A numerical model to investigate fluid flow and oxygen (O(2)) transport and consumption in the AMC-Bioartificial Liver (AMC-BAL) was developed and applied to two representative micro models of the AMC-BAL with two different gas capillary patterns, each combined with two proposed hepatocyte distributions. Parameter studies were performed on each configuration to gain insight in fluid flow, shear stress distribution and oxygen availability in the AMC-BAL. We assessed the function of the internal oxygenator, the effect of changes in hepatocyte oxygen consumption parameters in time and the effect of the change from an experimental to a clinical setting. In addition, different methodologies were studied to improve cellular oxygen availability, i.e. external oxygenation of culture medium, culture medium flow rate, culture gas oxygen content (pO(2)) and the number of oxygenation capillaries. Standard operating conditions did not adequately provide all hepatocytes in the AMC-BAL with sufficient oxygen to maintain O(2) consumption at minimally 90% of maximal uptake rate. Cellular oxygen availability was optimized by increasing the number of gas capillaries and pO(2) of the oxygenation gas by a factor two. Pressure drop over the AMC-BAL and maximal shear stresses were low and not considered to be harmful. This information can be used to increase cellular efficiency and may ultimately lead to a more productive AMC-BAL.
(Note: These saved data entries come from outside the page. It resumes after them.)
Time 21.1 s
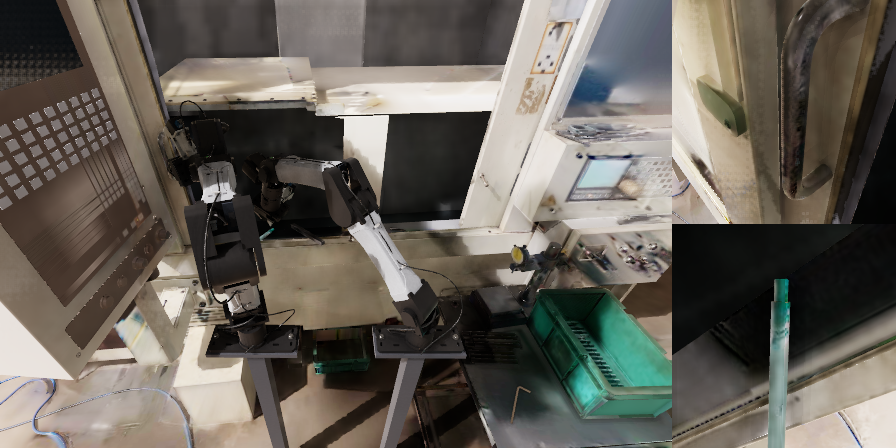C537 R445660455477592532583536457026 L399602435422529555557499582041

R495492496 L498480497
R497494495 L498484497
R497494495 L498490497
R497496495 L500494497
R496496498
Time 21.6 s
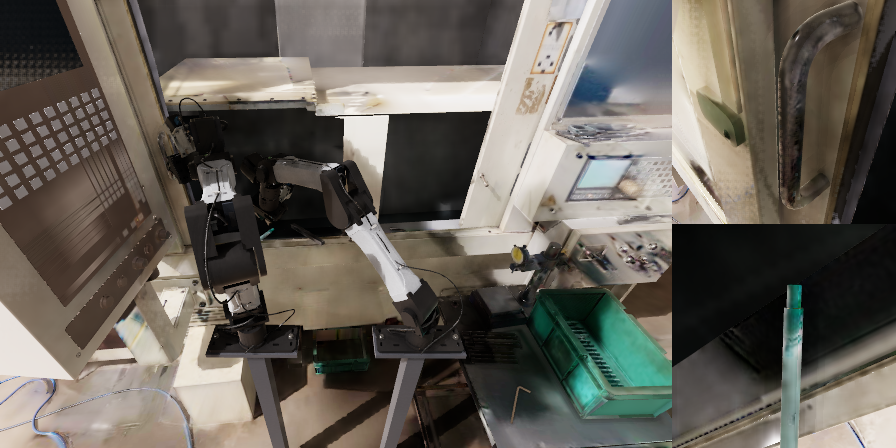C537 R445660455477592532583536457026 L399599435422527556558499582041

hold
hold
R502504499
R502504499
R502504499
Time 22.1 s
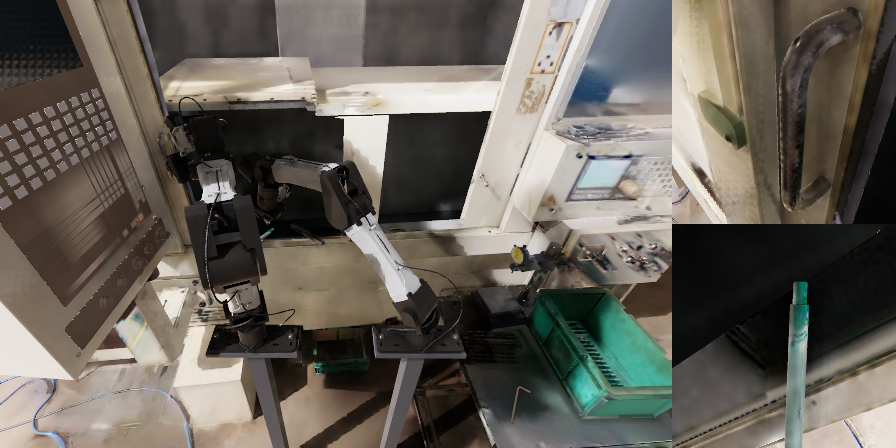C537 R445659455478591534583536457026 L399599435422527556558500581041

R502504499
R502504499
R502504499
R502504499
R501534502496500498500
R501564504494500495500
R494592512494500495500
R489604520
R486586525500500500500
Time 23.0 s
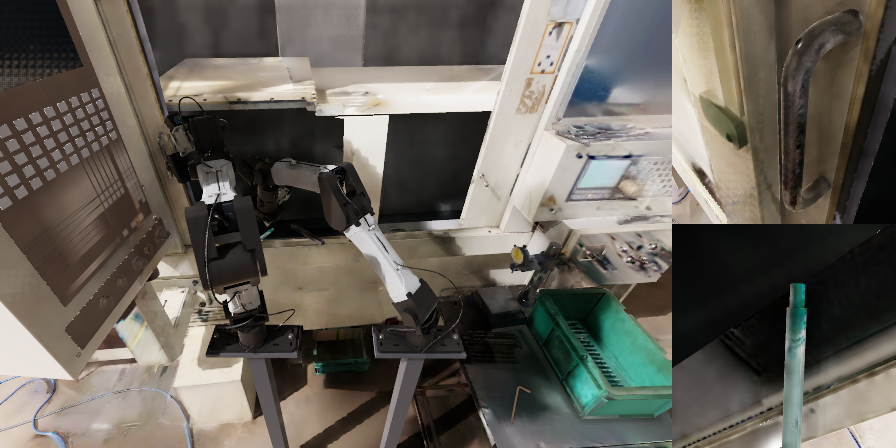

Bioartificial liver: its pros and cons.

Both the large variety of liver functions for maintaining body homeostasis and the proven effectivity of whole liver transplantation in the therapy of acute liver failure (ALF), are important reasons to presume that cell-free liver support systems will not be able to adequately support the failing liver. Accordingly, bioartificial liver (BAL) systems have shown their efficacy in experimental ALF models in small and large animals, and have shown to be suitable and safe in phase 1 studies in humans with ALF. However, the optimal BAL system is still under development. Important issues are the source of the cellular component and the configuration of the BAL system with regard to cell attachment, mass transfer characteristics and oxygenation at site. The deficiency of all BAL systems to excrete bile effectively is another important topic for improvement. The great challenge for the future is to develop a well-functioning and safe human hepatic cell line which can replace the widely used porcine (xenogeneic) hepatocytes. Theoretically, a combination of a cell-free liver support system and a BAL system might be optimal for the treatment of ALF patients in the near future.

Mild hypothermic preservation for transport purposes of the AMC bioartificial liver charged with porcine hepatocytes.
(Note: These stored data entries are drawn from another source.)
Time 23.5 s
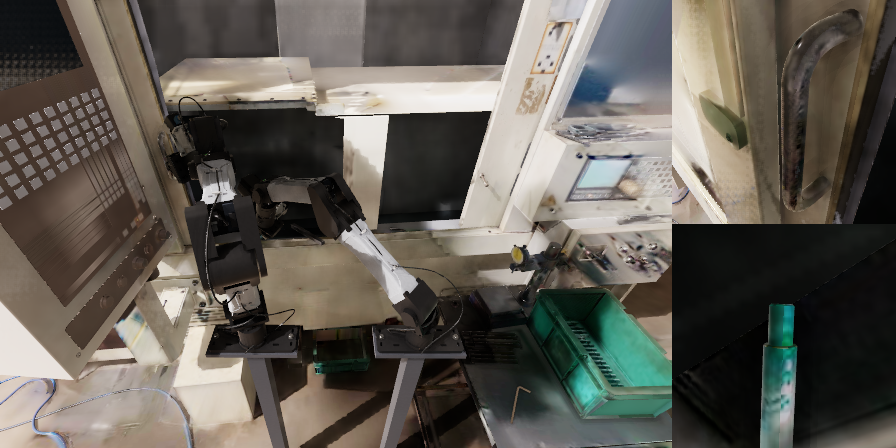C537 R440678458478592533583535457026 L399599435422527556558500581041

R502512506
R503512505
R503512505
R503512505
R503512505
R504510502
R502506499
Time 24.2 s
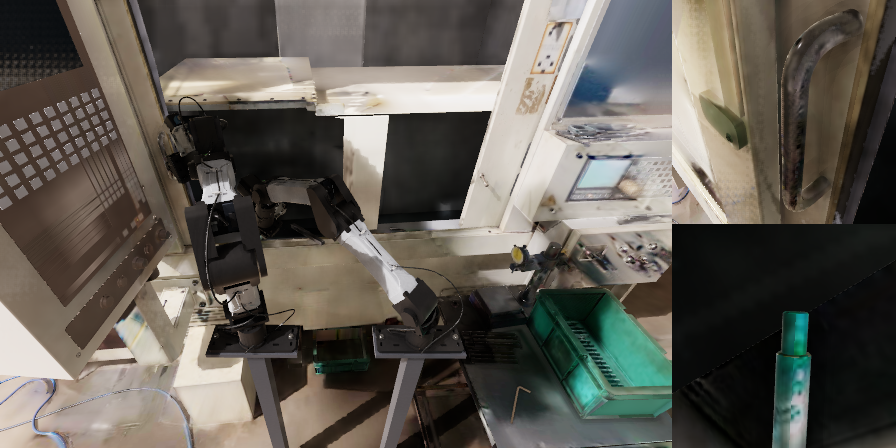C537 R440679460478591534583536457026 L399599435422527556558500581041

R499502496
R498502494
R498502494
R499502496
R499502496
BACKGROUND: Preservation conditions play a crucial role during transport of a bioartificial liver (BAL) from the laboratory to the hospital. We assessed the possibility to preserve the AMC-BAL loaded with freshly isolated porcine hepatocytes at mild hypothermic temperatures. METHODS: Two laboratory-scale AMC-bioreactors were loaded with 1 billion freshly isolated porcine hepatocytes per experiment (n=6). Bioreactors in the control group were kept for three days at 37 degrees C. Bioreactors in the transport group were kept at 37 degrees C during day 1, at 15 degrees C during day 2, and again at 37 degrees C during day 3. In addition, long-term mild hypothermic preservation periods of 45 and 110 hr at 15 degrees C and 26 degrees C, respectively, were assessed. The effect of mild hypothermic preservation on hepatocytes inside the bioreactors was tested by determination of cell damage parameters, as well as metabolic and hepatocyte-specific functions. RESULTS: A 24-hour period of mild hypothermic preservation did not reduce any hepatocyte-specific function. LDH release was significantly higher only at day 2. Albumin production at day 2 and lidocaine elimination at day 3 were significantly higher with glucose consumption and lactate production being significantly lower at both test days. Long-term mild hypothermic preservation had a drastic negative effect on cellular viability and hepatocyte-specific function. CONCLUSIONS: Mild hypothermic preservation at temperatures as low as 15 degrees C and for a duration of 24 hr is a feasible method to preserve BAL systems loaded with freshly isolated porcine liver cells and will simplify the logistics of BAL transport from the laboratory to the hospital.